Но сейчас, выйдя на крыльцо частной медицинской клиники, я набрала в грудь холодного воздуха, стащила шарф-хомут с головы и начала усиленно думать, напрягая все те немногие извилины, оставшиеся у меня.
Ситуация вырисовывалась интересная. Что бы ни болтал вчера Вет, он виделся с Курковым, если, конечно, муж не подрался со стеной. Он любил драться с грушей, но от последней не оставалось таких боевых отметин.
Открыла заднее сиденье машины, закинула туда сумочку, сверху зашвырнула сумку с анализами и отправилась за город.
Меня ждал серьезный разговор. Ромка прав: всегда в первую очередь нужно разговаривать и лишь потом что-то решать. Я же девять лет назад этого не сделала. Да и сегодня я была абсолютно к этому не готова, но все же узнать, что такого Курков наговорил Самойлову, я была обязана. Это же было очевидно, что Вет просто так не стал бы шашкой наголо махать, не тот он человек.
Адрес в Одинцово я помнила наизусть, так же как и дорогу по заполненному пробками шоссе. Мы жили с Антоном в этой квартире пару месяцев, сразу после свадьбы.
Домофон на двери был сломан, и я без проблем зашла в подъезд. Надавила на кнопку с цифрой семь на табло лифта и, лишь позвонив в дверной звонок, подумала о том, что надо было сначала связаться с ним по телефону. С другой стороны, если Антона не окажется дома, я просто поставлю напротив этого жизненного задания галочку с пометкой «сделала все, что смогла».
Но Курков открыл дверь, и по его лицу я сразу поняла, что кулак Самойлова вчера подружился не со стеной, совершенно точно не с ней.
— Я все понимаю, но знаешь, я еще жить хочу.
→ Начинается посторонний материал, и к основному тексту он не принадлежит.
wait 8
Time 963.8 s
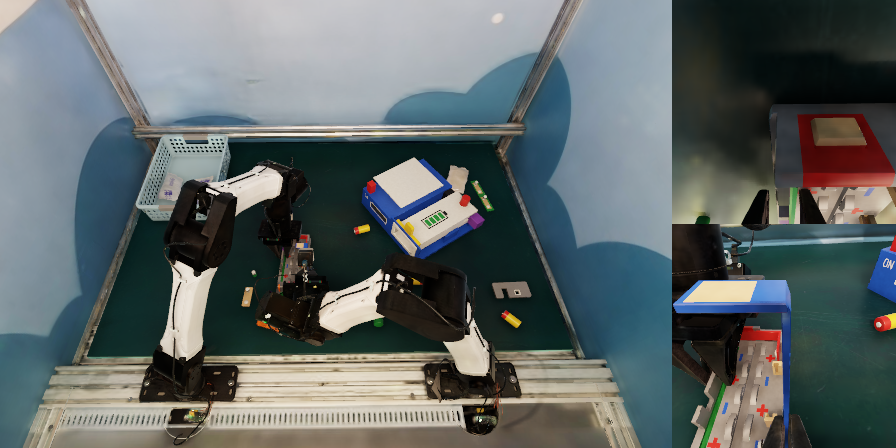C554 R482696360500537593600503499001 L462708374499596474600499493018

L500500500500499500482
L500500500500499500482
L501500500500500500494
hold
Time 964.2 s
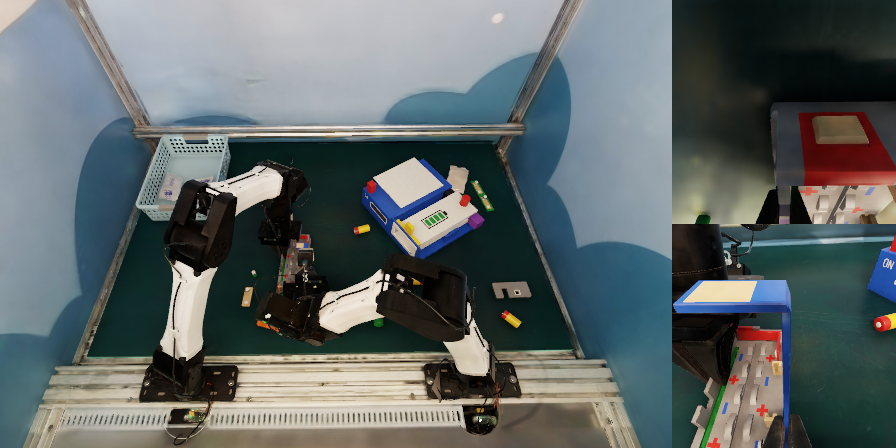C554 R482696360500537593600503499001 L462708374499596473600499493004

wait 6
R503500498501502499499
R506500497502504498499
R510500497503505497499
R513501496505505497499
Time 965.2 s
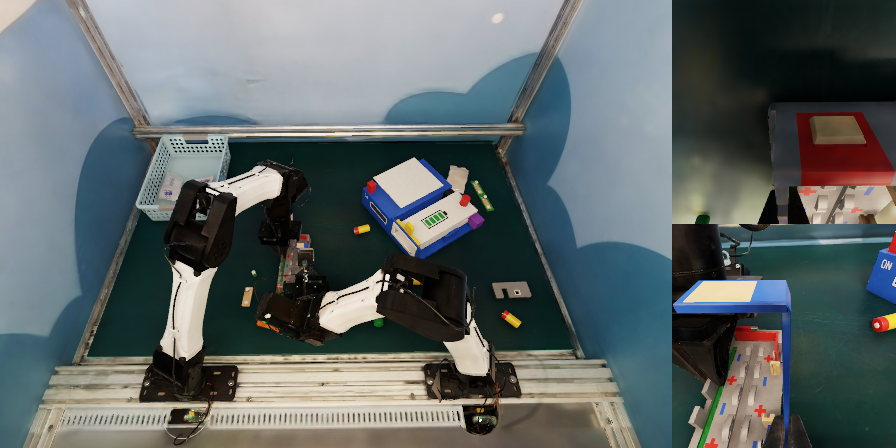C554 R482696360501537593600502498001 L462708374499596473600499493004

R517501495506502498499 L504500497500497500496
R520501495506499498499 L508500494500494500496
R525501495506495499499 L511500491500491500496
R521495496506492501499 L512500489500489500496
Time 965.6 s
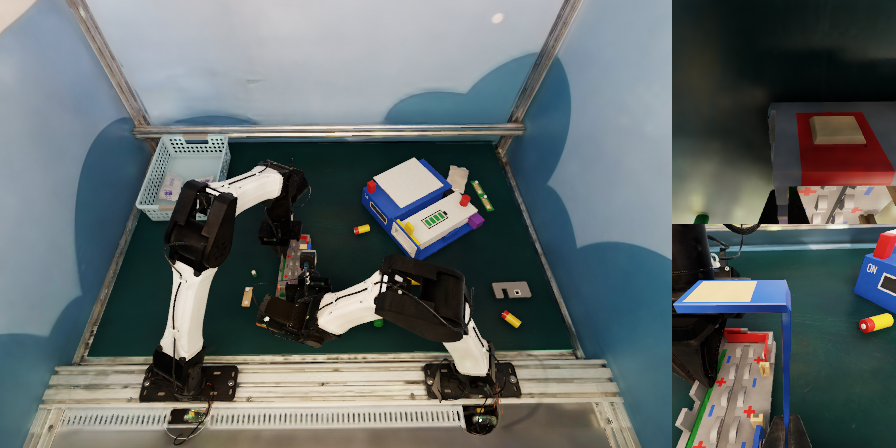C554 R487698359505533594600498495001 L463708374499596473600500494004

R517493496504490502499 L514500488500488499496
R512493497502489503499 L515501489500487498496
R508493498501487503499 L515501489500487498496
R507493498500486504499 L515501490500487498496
— Вот как? — удивленно произнесла, все еще глядя на лицо Антона, впитывая в себя каждую изменившуюся черточку. Девять лет прошло, мужчина постарел, и на фоне отекшего глаза и разбитого носа проступили морщинки, которых не было. А еще у него однозначно стало намного меньше волос.
— Курков, да тебе бриться пора, если не хочешь с лысиной ходить. Пусти, а?
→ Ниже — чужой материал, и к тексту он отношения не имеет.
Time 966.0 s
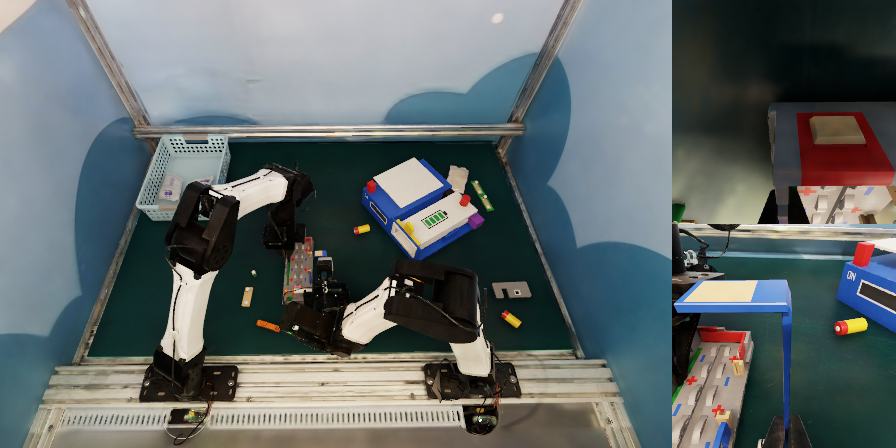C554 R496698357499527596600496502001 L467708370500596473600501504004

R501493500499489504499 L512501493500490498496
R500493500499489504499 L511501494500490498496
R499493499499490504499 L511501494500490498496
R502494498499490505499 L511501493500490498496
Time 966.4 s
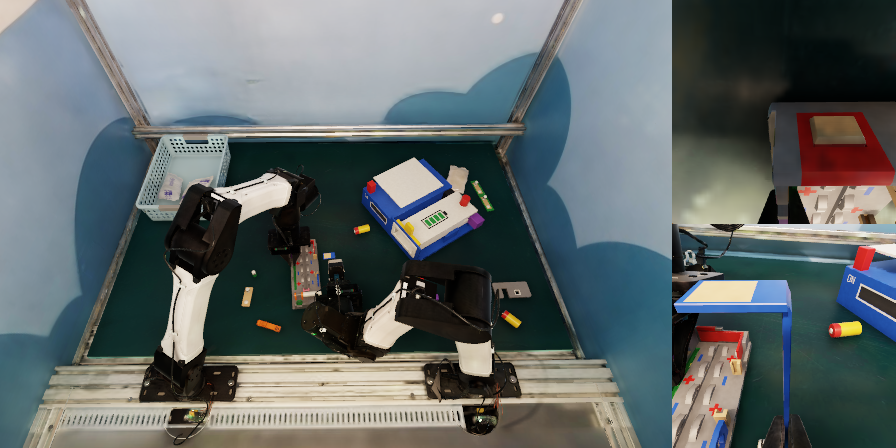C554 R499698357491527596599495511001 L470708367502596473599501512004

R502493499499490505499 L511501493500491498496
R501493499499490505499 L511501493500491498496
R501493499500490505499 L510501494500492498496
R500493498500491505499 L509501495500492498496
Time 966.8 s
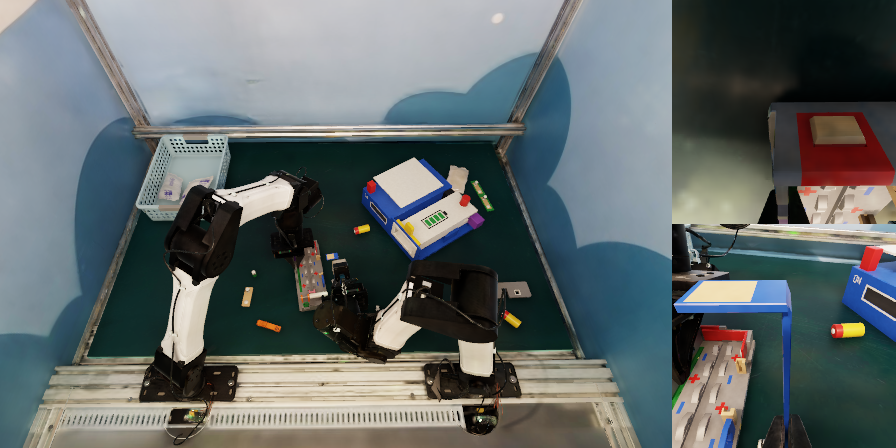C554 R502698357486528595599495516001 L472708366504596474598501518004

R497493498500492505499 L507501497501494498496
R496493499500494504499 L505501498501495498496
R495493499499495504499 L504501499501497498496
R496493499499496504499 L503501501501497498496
Мужчина, видимо в шоке от моего беспардонного замечания, отступил назад, пропуская меня на порог.
Я зашла в квартиру, не обращая на бывшего мужа никакого внимания, прошла по коридору, касаясь кончиками пальцев стен.
Не разуваясь, я заглянула на кухню, а потом пошла в единственную комнату.
— А говорят еще, дешевая мебель быстро ломается. — Я присела на стул у компьютерного стола и махнула ладонью в сторону широкой двуспальной кровати. — Сколько ей лет, двенадцать уже?
— Тринадцать, Вика, — шепнул Антон, прислонившись к дверному косяку и сложив руки на груди.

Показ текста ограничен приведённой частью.